Nach ihrer Überzeugung könne ein einziger Abschnitt den Inhalt eines mehr als 20seitigen Berichtes plus umfangreicher Anlagen nur unzulänglich wiedergeben. 

„Hierüber wurde abgestimmt und die Mehrheit des Begleitgremiums sprach sich für die Veröffentlichung einer kurzen Zusammenfassung aus. Am Tag darauf wurde der Kulturausschussvorsitzende seitens der Verwaltung mit einem Textvorschlag kontaktiert, dem er jedoch nicht in Gänze zustimmen konnte.“

CDU-Ratsherr Norbert Adam habe daraufhin einen Vorschlag zur Ergänzung dieses zu veröffentlichenden Absatzes gemacht. „Damit war offenbar die SPD-Fraktion beziehungsweise der Vorsitzende des Begleitgremiums nicht einverstanden, und die Veröffentlichung erfolgte schließlich ohne Zustimmung der CDU-Fraktion. Der Inhalt des Verwaltungsberichtes und der Beratungen wurde nicht korrekt wiedergegeben und es ist ein verzerrter Eindruck entstanden, der einer Interpretation und Erläuterung bedurft hätte. 

Diese Art der Zusammenarbeit können und wollen wir nicht akzeptieren. Daher wird die CDU ab sofort und bis auf Weiteres den Sitzungen des Kulturhaus-Begleitgremiums fernbleiben“, erklärte Fröhling. Damit ist das Begleitgremium vorerst politisch lahmgelegt.

Eine Einigung über die weitere Beschäftigung von Leiterin Rebecca Egeling ist ebenfalls nicht in Sicht. Nach LN-Informationen scheiterte ein Antrag der CDU auf Auflösung ihres Vertrages und der Zahlung einer Abfindung.

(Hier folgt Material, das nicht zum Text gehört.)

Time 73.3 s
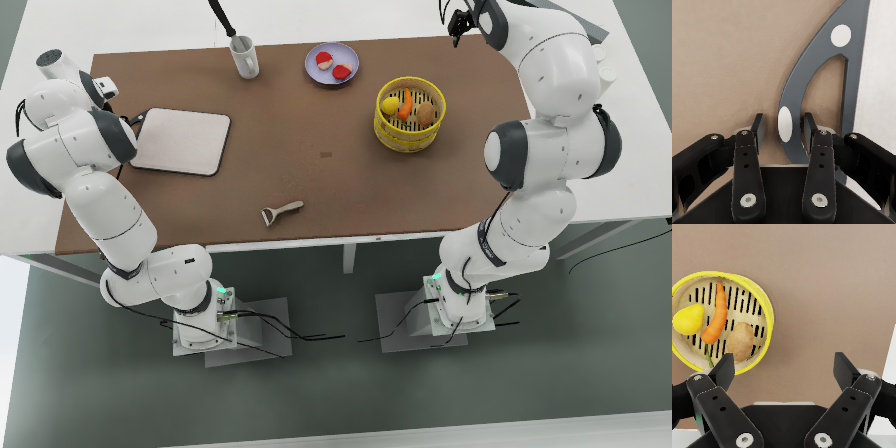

Ein Beschlussvorschlag der Verwaltung, die Stelle einer Produktionsassistentin für das Kulturhaus auf eine halbe Stelle zu reduzieren und sie mit Rebecca Egeling zu besetzen, fand zwar eine Mehrheit.

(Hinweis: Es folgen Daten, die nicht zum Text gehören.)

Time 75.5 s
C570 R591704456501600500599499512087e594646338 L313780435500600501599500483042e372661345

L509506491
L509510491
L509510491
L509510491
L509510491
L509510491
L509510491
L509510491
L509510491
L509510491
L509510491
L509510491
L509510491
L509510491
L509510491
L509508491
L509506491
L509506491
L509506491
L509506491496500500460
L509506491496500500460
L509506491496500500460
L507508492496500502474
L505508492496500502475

Doch eine Stellungnahme Egelings sorgte für neue Irritation. Sie könne die Stelle aus gesundheitlichen Gründen nur 15 Stunden in der Woche ausfüllen. Klar ist momentan damit nur, dass die Stelle für die Leitung des Kulturhauses neu ausgeschrieben wird. 

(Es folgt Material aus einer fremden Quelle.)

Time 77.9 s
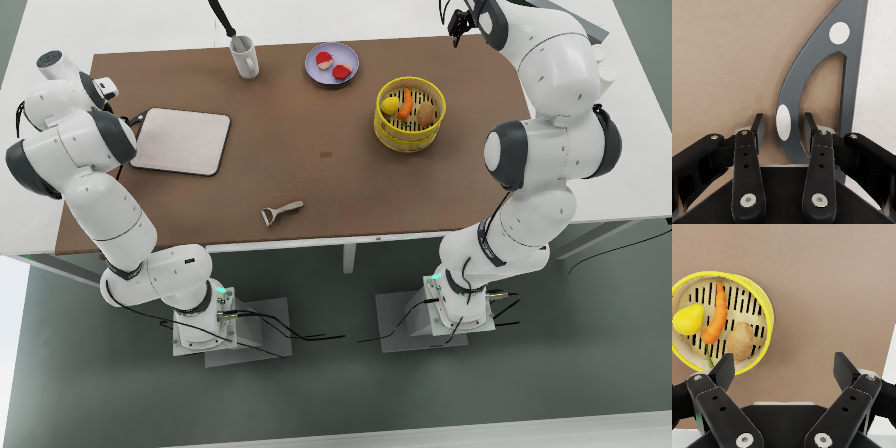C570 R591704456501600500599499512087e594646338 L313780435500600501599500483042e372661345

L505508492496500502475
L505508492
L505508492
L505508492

Eine politische Entscheidung, wie es darüber hinaus weitergeht, ist nicht in Sicht. Eine erneute Anpassung der Produktionsassistenten-Stelle müsste im Begleitgremium behandelt werden. Das aber ist durch den vorläufigen Austritt der CDU blockiert. Der Kulturausschuss müsste tagen – trotz der politischen Sommerpause.